American Motorcyclist Ass'n v. Park Com'n of City of Brockton

Decision Date05 August 1991
Docket NumberNos. 88-P-1222,89-P-629,s. 88-P-1222
Citation31 Mass.App.Ct. 149,575 N.E.2d 754
PartiesAMERICAN MOTORCYCLIST ASSOCIATION et al. 1 v. PARK COMMISSION OF the CITY OF BROCKTON.
CourtAppeals Court of Massachusetts

Donald A. Harwood, for plaintiffs.

Catherine P. Sabaitis, Asst. City Sol., for defendant.

Before KASS, SMITH and GILLERMAN, JJ.

SMITH, Justice.

On May 19, 1987, the park commission for the city of Brockton (commission) adopted a regulation which prohibited the operation of any "motorized two-wheeled cycle, such as a moped or motorcycle, on the roadways and/or within D.W. Field Park." The regulation also prohibited the operation of "any two, three or four[-wheeled] motorized cycle on any property under the jurisdiction of the Park Commission." Shortly after the enactment of the regulation, American Motorcyclist Association, a nonprofit organization composed of members with a common interest in the operation of motorcycles, and James Slade, a resident of Brockton (plaintiffs), filed a complaint seeking declaratory and injunctive relief. They requested that the regulation be declared illegal and unconstitutional and that the commission be permanently enjoined from enforcing the regulation. The matter was heard by a Superior Court judge, sitting without a jury. The parties submitted the case on a statement of agreed facts.

After listening to arguments of counsel, the judge found in favor of the commission. Judgment was entered declaring the regulation to be constitutional and denying the plaintiffs' request for a permanent injunction. Later, the plaintiffs brought a motion for relief from judgment pursuant to Mass.R.Civ.P. 60(b)(1) and (6), 365 Mass. 828-829 (1974), to vacate the judgment. They argued that the decision was mistaken with regard to certain statutory and constitutional rights guaranteed to the plaintiffs. The judge denied the motion and the plaintiffs also appealed from that denial. Both appeals were later consolidated in this court.

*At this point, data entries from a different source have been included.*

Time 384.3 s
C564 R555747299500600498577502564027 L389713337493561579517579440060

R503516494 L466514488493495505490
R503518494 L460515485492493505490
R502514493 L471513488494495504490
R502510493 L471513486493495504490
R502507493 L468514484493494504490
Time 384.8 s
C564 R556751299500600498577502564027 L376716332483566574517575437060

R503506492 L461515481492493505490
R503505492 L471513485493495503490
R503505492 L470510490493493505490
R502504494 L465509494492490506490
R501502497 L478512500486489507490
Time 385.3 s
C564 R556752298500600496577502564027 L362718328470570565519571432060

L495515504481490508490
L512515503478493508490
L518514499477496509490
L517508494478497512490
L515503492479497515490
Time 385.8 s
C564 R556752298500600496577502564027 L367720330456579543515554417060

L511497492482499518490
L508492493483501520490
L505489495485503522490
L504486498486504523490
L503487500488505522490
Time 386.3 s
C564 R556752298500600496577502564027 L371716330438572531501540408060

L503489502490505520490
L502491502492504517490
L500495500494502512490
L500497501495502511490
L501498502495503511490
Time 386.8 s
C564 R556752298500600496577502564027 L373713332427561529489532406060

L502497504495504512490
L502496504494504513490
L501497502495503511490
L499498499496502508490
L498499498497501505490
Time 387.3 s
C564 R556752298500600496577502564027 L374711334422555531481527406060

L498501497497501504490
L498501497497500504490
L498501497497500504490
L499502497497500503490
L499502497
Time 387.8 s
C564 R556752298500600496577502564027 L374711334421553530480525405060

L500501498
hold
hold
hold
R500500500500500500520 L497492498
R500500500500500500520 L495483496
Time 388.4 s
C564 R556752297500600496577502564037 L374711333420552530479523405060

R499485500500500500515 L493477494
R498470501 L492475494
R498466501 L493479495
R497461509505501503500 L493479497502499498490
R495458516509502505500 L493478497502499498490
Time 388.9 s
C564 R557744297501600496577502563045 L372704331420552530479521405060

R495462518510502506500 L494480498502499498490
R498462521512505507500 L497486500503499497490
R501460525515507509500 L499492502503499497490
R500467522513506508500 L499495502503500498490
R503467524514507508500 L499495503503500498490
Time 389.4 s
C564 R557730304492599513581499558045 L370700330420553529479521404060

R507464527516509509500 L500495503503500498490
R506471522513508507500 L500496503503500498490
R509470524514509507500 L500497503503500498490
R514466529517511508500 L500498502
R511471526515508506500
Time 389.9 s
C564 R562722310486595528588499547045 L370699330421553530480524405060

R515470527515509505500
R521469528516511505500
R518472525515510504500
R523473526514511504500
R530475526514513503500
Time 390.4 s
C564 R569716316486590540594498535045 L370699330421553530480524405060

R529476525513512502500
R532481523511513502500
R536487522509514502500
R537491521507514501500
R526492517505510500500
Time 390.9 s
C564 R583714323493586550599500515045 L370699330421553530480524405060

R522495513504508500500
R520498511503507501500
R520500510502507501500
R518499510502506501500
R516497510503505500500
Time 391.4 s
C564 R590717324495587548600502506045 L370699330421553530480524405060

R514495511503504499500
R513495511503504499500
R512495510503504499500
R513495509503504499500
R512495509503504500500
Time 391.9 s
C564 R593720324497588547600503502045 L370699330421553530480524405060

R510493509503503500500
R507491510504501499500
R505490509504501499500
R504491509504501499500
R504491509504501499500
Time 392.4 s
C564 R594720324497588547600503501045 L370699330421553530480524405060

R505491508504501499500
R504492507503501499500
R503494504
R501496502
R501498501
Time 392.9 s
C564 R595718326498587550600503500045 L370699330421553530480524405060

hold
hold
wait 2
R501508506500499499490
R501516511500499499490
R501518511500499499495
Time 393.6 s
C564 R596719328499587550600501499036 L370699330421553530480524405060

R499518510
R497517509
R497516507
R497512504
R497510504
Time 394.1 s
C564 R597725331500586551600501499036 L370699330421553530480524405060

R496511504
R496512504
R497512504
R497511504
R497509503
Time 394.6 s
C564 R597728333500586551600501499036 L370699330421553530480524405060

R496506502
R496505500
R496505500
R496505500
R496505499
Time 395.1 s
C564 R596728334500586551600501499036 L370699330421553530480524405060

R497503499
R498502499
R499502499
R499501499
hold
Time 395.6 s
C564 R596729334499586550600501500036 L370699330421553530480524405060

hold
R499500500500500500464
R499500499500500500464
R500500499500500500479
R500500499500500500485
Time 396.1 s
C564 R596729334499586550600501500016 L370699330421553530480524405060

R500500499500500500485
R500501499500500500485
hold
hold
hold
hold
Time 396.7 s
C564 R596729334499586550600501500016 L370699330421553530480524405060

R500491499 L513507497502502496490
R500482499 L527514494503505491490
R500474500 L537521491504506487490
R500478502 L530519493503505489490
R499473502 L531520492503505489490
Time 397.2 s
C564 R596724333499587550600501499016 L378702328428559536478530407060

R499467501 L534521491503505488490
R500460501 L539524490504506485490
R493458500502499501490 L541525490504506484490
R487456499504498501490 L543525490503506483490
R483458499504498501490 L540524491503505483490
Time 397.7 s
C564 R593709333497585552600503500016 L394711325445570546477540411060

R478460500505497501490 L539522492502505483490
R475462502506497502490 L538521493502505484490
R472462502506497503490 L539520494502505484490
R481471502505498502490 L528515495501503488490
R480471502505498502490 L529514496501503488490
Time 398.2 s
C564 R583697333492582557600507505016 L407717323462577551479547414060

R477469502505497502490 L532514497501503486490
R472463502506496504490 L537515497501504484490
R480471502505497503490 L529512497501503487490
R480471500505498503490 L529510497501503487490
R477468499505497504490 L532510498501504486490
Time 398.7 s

Here, the plaintiffs claim that the regulation is (1) invalid because it is inconsistent with State law, and (2) unconstitutional because it (a) is overbroad, (b) violates due process, and (c) violates their equal protection rights. In deciding the plaintiffs' claims of error, "we adhere to the view that every presumption will be made in favor of the validity of the [regulation]." Marshfield Family Skateland, Inc. v. Marshfield, 389 Mass. 436, 440, 450 N.E.2d 605 (1983). We consider first the regulation's ban on the operation of motorcycles in the park.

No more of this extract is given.